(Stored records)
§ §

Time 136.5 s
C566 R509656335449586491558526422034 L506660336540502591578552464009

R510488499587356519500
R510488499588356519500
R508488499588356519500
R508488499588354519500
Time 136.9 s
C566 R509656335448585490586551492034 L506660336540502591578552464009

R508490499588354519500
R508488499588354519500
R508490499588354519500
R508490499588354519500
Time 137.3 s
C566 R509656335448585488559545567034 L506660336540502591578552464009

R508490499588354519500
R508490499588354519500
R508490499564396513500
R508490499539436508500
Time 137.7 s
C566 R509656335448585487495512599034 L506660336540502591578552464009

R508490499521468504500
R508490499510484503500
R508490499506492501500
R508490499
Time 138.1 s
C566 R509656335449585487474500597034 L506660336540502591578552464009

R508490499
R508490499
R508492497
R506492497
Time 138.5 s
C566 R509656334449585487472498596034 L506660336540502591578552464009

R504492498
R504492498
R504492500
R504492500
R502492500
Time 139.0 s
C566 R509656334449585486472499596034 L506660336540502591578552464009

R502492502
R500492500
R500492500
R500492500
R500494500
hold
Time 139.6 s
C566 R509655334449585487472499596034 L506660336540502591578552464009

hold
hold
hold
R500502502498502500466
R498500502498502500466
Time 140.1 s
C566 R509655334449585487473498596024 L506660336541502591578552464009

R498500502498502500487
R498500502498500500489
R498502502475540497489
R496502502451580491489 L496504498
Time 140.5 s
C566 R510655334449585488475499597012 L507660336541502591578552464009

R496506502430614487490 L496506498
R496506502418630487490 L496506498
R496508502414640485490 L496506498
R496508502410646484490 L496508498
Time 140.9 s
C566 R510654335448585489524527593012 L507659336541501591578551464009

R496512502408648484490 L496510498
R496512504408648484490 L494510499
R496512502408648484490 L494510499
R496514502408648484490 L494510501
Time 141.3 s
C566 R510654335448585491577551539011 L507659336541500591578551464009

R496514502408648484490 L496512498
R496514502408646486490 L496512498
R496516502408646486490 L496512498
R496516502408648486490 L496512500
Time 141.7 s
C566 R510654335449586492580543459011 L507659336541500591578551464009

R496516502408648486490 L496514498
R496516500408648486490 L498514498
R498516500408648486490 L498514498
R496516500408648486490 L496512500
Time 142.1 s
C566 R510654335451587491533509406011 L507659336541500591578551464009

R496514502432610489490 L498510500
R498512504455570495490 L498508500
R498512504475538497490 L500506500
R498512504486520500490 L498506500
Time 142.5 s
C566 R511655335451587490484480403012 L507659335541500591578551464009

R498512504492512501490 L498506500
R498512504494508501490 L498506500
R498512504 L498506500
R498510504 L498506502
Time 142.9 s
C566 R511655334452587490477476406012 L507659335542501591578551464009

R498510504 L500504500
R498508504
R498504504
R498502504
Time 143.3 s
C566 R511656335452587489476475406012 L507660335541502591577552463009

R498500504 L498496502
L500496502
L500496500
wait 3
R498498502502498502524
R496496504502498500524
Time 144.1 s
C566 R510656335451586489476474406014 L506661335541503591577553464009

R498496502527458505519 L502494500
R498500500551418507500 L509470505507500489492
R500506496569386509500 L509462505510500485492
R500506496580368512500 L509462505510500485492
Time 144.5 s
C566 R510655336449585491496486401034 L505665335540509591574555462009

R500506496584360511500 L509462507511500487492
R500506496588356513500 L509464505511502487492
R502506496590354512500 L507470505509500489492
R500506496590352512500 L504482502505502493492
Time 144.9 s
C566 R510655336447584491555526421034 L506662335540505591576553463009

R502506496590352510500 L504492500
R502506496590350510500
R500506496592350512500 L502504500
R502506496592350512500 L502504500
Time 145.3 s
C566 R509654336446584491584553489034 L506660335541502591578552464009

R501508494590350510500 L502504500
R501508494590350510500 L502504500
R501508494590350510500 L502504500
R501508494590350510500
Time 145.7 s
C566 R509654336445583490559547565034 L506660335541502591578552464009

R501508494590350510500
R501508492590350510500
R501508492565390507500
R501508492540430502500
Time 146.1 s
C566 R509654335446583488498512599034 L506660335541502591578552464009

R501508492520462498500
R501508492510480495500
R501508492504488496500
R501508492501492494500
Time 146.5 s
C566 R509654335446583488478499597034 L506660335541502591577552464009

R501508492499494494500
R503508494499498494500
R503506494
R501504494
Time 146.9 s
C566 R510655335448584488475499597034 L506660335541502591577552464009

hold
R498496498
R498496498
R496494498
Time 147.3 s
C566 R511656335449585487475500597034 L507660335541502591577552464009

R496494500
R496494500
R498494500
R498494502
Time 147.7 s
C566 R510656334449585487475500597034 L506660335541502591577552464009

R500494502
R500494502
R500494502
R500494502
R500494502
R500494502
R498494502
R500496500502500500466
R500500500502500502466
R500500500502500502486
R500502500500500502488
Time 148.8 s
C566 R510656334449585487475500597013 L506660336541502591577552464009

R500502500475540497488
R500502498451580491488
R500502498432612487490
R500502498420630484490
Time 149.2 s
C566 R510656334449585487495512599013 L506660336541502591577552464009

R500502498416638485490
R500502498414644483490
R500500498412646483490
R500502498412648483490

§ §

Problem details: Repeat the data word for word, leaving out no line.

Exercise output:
Time 136.5 s
C566 R509656335449586491558526422034 L506660336540502591578552464009

R510488499587356519500
R510488499588356519500
R508488499588356519500
R508488499588354519500
Time 136.9 s
C566 R509656335448585490586551492034 L506660336540502591578552464009

R508490499588354519500
R508488499588354519500
R508490499588354519500
R508490499588354519500
Time 137.3 s
C566 R509656335448585488559545567034 L506660336540502591578552464009

R508490499588354519500
R508490499588354519500
R508490499564396513500
R508490499539436508500
Time 137.7 s
C566 R509656335448585487495512599034 L506660336540502591578552464009

R508490499521468504500
R508490499510484503500
R508490499506492501500
R508490499
Time 138.1 s
C566 R509656335449585487474500597034 L506660336540502591578552464009

R508490499
R508490499
R508492497
R506492497
Time 138.5 s
C566 R509656334449585487472498596034 L506660336540502591578552464009

R504492498
R504492498
R504492500
R504492500
R502492500
Time 139.0 s
C566 R509656334449585486472499596034 L506660336540502591578552464009

R502492502
R500492500
R500492500
R500492500
R500494500
hold
Time 139.6 s
C566 R509655334449585487472499596034 L506660336540502591578552464009

hold
hold
hold
R500502502498502500466
R498500502498502500466
Time 140.1 s
C566 R509655334449585487473498596024 L506660336541502591578552464009

R498500502498502500487
R498500502498500500489
R498502502475540497489
R496502502451580491489 L496504498
Time 140.5 s
C566 R510655334449585488475499597012 L507660336541502591578552464009

R496506502430614487490 L496506498
R496506502418630487490 L496506498
R496508502414640485490 L496506498
R496508502410646484490 L496508498
Time 140.9 s
C566 R510654335448585489524527593012 L507659336541501591578551464009

R496512502408648484490 L496510498
R496512504408648484490 L494510499
R496512502408648484490 L494510499
R496514502408648484490 L494510501
Time 141.3 s
C566 R510654335448585491577551539011 L507659336541500591578551464009

R496514502408648484490 L496512498
R496514502408646486490 L496512498
R496516502408646486490 L496512498
R496516502408648486490 L496512500
Time 141.7 s
C566 R510654335449586492580543459011 L507659336541500591578551464009

R496516502408648486490 L496514498
R496516500408648486490 L498514498
R498516500408648486490 L498514498
R496516500408648486490 L496512500
Time 142.1 s
C566 R510654335451587491533509406011 L507659336541500591578551464009

R496514502432610489490 L498510500
R498512504455570495490 L498508500
R498512504475538497490 L500506500
R498512504486520500490 L498506500
Time 142.5 s
C566 R511655335451587490484480403012 L507659335541500591578551464009

R498512504492512501490 L498506500
R498512504494508501490 L498506500
R498512504 L498506500
R498510504 L498506502
Time 142.9 s
C566 R511655334452587490477476406012 L507659335542501591578551464009

R498510504 L500504500
R498508504
R498504504
R498502504
Time 143.3 s
C566 R511656335452587489476475406012 L507660335541502591577552463009

R498500504 L498496502
L500496502
L500496500
wait 3
R498498502502498502524
R496496504502498500524
Time 144.1 s
C566 R510656335451586489476474406014 L506661335541503591577553464009

R498496502527458505519 L502494500
R498500500551418507500 L509470505507500489492
R500506496569386509500 L509462505510500485492
R500506496580368512500 L509462505510500485492
Time 144.5 s
C566 R510655336449585491496486401034 L505665335540509591574555462009

R500506496584360511500 L509462507511500487492
R500506496588356513500 L509464505511502487492
R502506496590354512500 L507470505509500489492
R500506496590352512500 L504482502505502493492
Time 144.9 s
C566 R510655336447584491555526421034 L506662335540505591576553463009

R502506496590352510500 L504492500
R502506496590350510500
R500506496592350512500 L502504500
R502506496592350512500 L502504500
Time 145.3 s
C566 R509654336446584491584553489034 L506660335541502591578552464009

R501508494590350510500 L502504500
R501508494590350510500 L502504500
R501508494590350510500 L502504500
R501508494590350510500
Time 145.7 s
C566 R509654336445583490559547565034 L506660335541502591578552464009

R501508494590350510500
R501508492590350510500
R501508492565390507500
R501508492540430502500
Time 146.1 s
C566 R509654335446583488498512599034 L506660335541502591578552464009

R501508492520462498500
R501508492510480495500
R501508492504488496500
R501508492501492494500
Time 146.5 s
C566 R509654335446583488478499597034 L506660335541502591577552464009

R501508492499494494500
R503508494499498494500
R503506494
R501504494
Time 146.9 s
C566 R510655335448584488475499597034 L506660335541502591577552464009

hold
R498496498
R498496498
R496494498
Time 147.3 s
C566 R511656335449585487475500597034 L507660335541502591577552464009

R496494500
R496494500
R498494500
R498494502
Time 147.7 s
C566 R510656334449585487475500597034 L506660335541502591577552464009

R500494502
R500494502
R500494502
R500494502
R500494502
R500494502
R498494502
R500496500502500500466
R500500500502500502466
R500500500502500502486
R500502500500500502488
Time 148.8 s
C566 R510656334449585487475500597013 L506660336541502591577552464009

R500502500475540497488
R500502498451580491488
R500502498432612487490
R500502498420630484490
Time 149.2 s
C566 R510656334449585487495512599013 L506660336541502591577552464009

R500502498416638485490
R500502498414644483490
R500500498412646483490
R500502498412648483490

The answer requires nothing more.